I was recently reading the Epistle of a church for whom I do the bookkeeping. The Rector wrote about traumatic events:
“The true problem isn’t the pain of grappling with life, it is what comes if we don’t deal with our emotions at some point. There is a price to be paid if we take our emotional response to a traumatic event and hide from the pain, stuffing it down deep.”
Father Shawn Williams, St. Paul’s Episcopal Church, Glen Cove.

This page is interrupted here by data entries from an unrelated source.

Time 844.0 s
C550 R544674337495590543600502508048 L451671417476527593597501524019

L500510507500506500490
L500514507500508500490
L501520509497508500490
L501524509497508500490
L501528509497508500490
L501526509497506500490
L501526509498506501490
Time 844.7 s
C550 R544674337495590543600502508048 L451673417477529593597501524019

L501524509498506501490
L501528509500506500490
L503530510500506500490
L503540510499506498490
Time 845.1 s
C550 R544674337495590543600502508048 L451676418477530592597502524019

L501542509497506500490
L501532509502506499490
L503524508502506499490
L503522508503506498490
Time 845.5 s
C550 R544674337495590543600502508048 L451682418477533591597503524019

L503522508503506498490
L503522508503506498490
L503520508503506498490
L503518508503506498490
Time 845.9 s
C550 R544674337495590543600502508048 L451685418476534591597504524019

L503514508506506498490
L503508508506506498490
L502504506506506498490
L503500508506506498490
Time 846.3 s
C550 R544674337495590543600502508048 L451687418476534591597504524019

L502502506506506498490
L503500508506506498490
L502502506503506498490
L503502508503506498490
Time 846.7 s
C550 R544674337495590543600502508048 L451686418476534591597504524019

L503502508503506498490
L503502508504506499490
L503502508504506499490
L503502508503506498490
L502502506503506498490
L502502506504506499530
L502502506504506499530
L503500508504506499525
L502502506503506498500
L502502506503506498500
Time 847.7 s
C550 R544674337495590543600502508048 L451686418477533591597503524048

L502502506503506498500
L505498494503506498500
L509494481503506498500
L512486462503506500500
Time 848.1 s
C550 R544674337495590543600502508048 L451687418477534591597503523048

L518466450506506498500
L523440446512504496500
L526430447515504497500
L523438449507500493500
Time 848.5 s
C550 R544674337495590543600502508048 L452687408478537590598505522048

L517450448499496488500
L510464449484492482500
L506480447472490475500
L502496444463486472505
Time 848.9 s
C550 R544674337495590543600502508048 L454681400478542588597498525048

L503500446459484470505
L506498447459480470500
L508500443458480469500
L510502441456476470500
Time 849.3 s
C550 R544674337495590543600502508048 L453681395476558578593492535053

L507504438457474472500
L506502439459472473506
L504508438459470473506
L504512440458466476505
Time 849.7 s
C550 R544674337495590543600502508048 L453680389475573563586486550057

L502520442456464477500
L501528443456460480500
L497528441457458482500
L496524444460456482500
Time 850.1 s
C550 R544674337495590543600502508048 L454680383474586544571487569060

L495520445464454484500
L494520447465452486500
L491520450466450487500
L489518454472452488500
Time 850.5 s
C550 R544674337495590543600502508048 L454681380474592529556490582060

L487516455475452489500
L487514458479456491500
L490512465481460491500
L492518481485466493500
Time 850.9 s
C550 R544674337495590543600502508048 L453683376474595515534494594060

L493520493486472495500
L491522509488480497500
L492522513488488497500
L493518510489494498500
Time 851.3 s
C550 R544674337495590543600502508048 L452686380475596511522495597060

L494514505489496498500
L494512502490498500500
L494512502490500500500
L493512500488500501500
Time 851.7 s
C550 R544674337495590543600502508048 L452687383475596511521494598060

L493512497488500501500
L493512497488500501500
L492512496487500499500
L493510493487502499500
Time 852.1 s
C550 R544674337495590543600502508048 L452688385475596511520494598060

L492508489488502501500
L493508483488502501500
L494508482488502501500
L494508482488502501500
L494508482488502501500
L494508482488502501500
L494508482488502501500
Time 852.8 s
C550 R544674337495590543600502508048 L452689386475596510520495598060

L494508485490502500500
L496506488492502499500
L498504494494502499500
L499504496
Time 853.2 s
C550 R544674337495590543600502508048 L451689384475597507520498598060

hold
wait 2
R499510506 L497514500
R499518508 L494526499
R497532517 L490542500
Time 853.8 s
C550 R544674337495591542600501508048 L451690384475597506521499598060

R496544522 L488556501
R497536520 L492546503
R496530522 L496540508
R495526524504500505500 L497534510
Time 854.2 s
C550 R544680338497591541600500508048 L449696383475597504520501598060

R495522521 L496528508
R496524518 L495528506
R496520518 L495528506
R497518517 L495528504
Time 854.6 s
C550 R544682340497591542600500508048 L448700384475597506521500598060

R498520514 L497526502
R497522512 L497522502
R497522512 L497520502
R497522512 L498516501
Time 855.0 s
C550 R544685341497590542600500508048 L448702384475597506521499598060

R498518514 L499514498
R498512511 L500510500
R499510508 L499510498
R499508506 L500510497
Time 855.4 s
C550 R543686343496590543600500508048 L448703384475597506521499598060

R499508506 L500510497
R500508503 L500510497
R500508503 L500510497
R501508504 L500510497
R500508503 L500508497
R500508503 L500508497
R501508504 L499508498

How utterly true this statement is. How are you dealing with the situations life slings at you? My favorite saying is that it’s not how we behave in a good situation, but a bad one. That the true test of our character comes with how we respond in a bad situation. And that bad situation may be someone who has mistreated us, or it may be one of life’s inexplicable disasters, or disease, or death of a loved one.
I can truly state that I have back-slid on this issue. Back slid not in how I feel I should respond, but how I have been responding. And I’ve been contemplating this a lot lately, because I don’t like the “me” that has been created, because by stuffing those feelings of mine down deep in regard to larger items in my life, I am responding poorly to the everyday things in my life. I feel like a fraud many days. I talk about health and well being, but I am not practicing that everyday, but only when it suits me. I am not pursuing Jesus with all of me, but only parts of me that cry out for him in those moments when the shame of how I am dealing with things overwhelms me. Jesus is not a Genie in a bottle to be taken out when I need Him, but He is meant to be my daily pursuit. The endeavor that creates the true character is that pursuit, that mindfulness of who I am in light of who He is.